What matters is that the matrices involved, namely powers of $T$, commute with each other. With that in mind, the legitimacy of the factorisation should be clear: just think about expanding the brackets using the associative and distributive properties of matrix multiplication. A more sophisticated argument can be obtained by viewing the equation in terms of an action of the polynomial ring $\mathbb{C}[x]$, in which factorisation is more familiar.


An explanation is that the polynomials in a given matrix $A$ constitute a commutative subring $\mathbb{K}[A]$ of the ring of matrices, and can be considered as an image of the ring of polynomials $\mathbb{K}[X]$ , thus you can consider that in this subring, you work exactly as in $\mathbb{K}[X]$.

In fact, $\mathbb{K}[A]$ is isomorphic to the quotient ring $\mathbb{K}[X]/(m(X))$ where $m(X)$ is a minimal polynomial for matrix $A$.

Edit : let us take an example (the matrix has been borrowed from (https://www.youtube.com/watch?v=FecegfvA-Pg)).

Consider matrix $A=\begin{pmatrix}0&-2&-2\\1&3&1\\0&0&2\end{pmatrix}$ whose characteristic polynomial is $$c(X)=X^3+X^2+1$$

Using Cayley-Hamilton theorem, one has $$c(A)=A^3+A^2+I=0$$ (think to replace 1 by $I$!), otherwise said, each time you meet $A^3$ in a computation, you can replace it by $-A^2-I$. These leads to a systematic degree lowering: any polynomial of any degree in $A$ can be brought to a (unique) form as an (at most) 2nd degree polynomial, for example $A^5+A=A^3A^2+A=(-A^2-I)A+A=-A^3=-A^2-I$. But in fact, in this case there is lower degree combination of powers of $A$ that is annihilated, more precisely $$m(A)=A^2-3A+2I=0 \ \ \ (1)$$ ($m(X)=X^2-3X+2$ is called the/a minimal polynomial).

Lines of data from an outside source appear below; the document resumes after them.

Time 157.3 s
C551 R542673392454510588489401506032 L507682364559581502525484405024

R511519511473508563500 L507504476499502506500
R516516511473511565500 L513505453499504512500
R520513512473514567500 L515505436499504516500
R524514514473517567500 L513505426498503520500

Thus in fact, the degree lowering makes that any polynomial $P(A)$ in $A$ can be written a first degree polynomial $\pi(A)$. This transformation can be considered as a linear mapping, i.e., an homomorphism between linear spaces (note that I have changed $A$ into $X$).

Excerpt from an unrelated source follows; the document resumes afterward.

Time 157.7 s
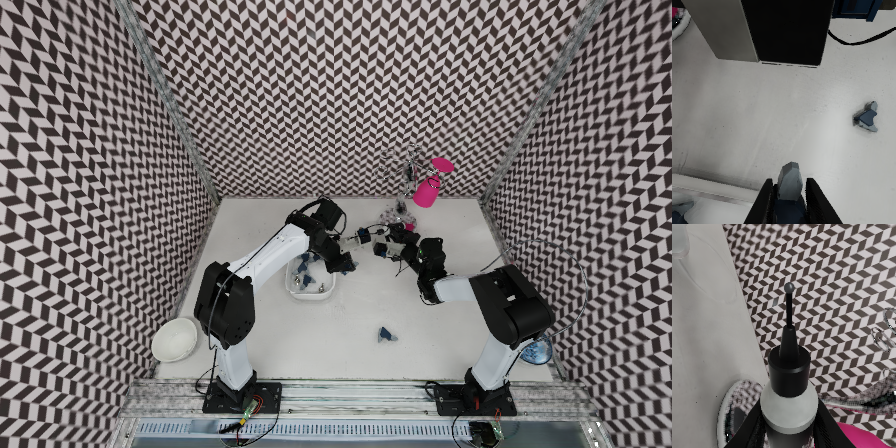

$$\varphi: \ \ \begin{cases}P(X) \longrightarrow \pi(X)\\ \mathbb{K}[X] \longrightarrow \mathbb{K}_1[X]\end{cases}$$

(denoting by $\mathbb{K}_1[X]$ the vector space of polynomials of degree at most 1)

Note that the kernel of this mapping is the set $M$ of polynomials multiples of $m(x)$. You may know that taking classes modulo the kernel leads to an isomorphism (but may be not yet). The definition of $M$ sounds like a principal ideal. This is not astonishing because linear mapping $\varphi$ can also - fruitfully - be considered as a ring mapping (homomorphism between rings) with the following multiplication rule (because of relationship (1)): $$(aX+b)(a'X+b')=aa'(3X-2I)+...=(3aa'+ab'+a'b)X+(bb'-2aa')$$

The quotient space, like for vector spaces, would yield an isomorphism.

Remark: the unifying structure for vector spaces that are also rings with a certain compatibility relationship betwen the rules is that of an algebra structure.